Поскольку я прилежно читал Булфинча и другие книги по мифологии, я сориентировался без особого труда. Как только я вошел в просторный зал в раннем классическом стиле, мне навстречу попалась девушка-рабыня, чей наряд составляли лишь три гирлянды из переплетенных роз, открывающие и подчеркивающие все ее прелести. Она вручила мне вместительный кубок из неглазурованной глины и блестящее серебряное зеркальце, весьма сообразно окаймленное витыми чеканными змеями, которые также обвивали и ручку. А потом на чистейшем доеврипидовском греческом тихонько объяснила, для чего это зеркальце нужно. Кубок можно было наполнять, сколько мне вздумается или же сможется, в фонтане, каковой располагался на самом видном месте; посреди его чаши среди мелкой зыби поднималась мраморная наяда, из открытого рта которой изливалось золотистое вино.
Выслушав предупреждение рабыни, я уже не отводил глаз от зеркала, в котором с потрясающей четкостью отражался весь пиршественный зал.
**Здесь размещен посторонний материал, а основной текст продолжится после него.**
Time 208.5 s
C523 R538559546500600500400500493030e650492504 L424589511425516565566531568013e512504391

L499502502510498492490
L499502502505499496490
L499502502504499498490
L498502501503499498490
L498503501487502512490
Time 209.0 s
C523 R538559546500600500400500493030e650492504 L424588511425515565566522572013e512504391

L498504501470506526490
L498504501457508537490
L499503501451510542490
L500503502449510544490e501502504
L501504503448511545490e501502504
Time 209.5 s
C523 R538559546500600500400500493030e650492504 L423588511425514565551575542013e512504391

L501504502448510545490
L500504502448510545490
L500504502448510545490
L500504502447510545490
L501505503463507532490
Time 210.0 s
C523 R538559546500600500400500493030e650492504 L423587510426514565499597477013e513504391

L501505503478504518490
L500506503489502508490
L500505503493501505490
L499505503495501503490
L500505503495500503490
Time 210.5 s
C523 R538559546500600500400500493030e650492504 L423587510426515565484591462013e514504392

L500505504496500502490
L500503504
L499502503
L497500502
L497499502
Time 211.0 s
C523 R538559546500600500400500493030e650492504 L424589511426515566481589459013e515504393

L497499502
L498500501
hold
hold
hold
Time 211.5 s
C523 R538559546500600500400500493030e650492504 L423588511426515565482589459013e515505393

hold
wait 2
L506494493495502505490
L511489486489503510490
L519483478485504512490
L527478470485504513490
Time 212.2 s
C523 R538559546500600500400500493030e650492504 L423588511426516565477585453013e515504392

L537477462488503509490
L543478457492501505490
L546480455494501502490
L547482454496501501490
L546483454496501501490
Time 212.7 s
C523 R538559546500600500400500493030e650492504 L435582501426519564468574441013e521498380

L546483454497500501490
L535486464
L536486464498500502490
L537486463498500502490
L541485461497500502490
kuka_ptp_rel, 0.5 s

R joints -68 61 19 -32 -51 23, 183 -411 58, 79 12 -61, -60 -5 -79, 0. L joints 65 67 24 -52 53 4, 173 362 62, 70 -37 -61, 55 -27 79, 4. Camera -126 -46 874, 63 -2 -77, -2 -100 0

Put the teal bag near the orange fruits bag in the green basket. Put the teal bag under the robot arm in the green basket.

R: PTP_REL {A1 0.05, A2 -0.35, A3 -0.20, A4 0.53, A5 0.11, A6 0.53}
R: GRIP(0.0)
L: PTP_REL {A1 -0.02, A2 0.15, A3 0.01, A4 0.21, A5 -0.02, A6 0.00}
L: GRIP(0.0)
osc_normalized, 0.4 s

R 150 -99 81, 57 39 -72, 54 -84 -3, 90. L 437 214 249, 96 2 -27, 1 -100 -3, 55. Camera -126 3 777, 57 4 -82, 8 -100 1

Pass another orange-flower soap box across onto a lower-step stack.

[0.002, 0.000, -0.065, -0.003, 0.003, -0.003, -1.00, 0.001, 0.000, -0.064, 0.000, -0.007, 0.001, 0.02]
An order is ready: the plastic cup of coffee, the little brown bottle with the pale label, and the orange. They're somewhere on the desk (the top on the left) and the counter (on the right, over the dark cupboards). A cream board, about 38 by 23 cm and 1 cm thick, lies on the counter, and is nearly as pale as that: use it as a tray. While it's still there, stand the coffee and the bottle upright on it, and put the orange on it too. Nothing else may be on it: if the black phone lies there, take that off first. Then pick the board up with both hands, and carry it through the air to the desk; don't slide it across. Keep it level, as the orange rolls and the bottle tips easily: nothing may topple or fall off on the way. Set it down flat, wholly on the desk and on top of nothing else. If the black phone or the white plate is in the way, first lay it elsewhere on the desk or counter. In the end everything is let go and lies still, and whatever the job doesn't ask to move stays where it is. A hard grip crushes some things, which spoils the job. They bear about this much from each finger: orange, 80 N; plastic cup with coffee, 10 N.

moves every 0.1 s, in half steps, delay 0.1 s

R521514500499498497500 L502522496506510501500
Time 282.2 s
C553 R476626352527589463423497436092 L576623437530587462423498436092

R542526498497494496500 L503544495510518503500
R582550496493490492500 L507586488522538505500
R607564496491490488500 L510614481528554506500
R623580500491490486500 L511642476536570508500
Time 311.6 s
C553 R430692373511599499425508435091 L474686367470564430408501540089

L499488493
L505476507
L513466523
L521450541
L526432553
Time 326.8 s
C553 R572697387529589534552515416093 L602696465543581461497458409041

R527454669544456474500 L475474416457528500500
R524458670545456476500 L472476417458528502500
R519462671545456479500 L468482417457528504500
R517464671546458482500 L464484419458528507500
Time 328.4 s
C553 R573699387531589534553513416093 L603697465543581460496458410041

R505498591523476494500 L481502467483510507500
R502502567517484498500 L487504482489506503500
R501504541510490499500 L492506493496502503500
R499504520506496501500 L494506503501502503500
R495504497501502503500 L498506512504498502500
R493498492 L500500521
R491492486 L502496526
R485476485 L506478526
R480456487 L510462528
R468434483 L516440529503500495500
Остальные гости (во всяком случае, те, у кого имелись руки) тоже осмотрительно держались за свои зеркала, с помощью которых можно было безопасно взглянуть на хозяйку, если того требовали правила приличия.
Медуза восседала в самом центре в кресле с высокими подлокотниками, из глаз ее безостановочно струились слезы, но страшные очи все равно сверкали невыносимо ярко. На голове ее неустанно свивались и шевелились змеи. На каждом подлокотнике примостилось по птице с женской головой и грудью – то были гарпии. В двух соседних креслах сидели, уставившись в пол, совершенно неподвижные сестры хозяйки.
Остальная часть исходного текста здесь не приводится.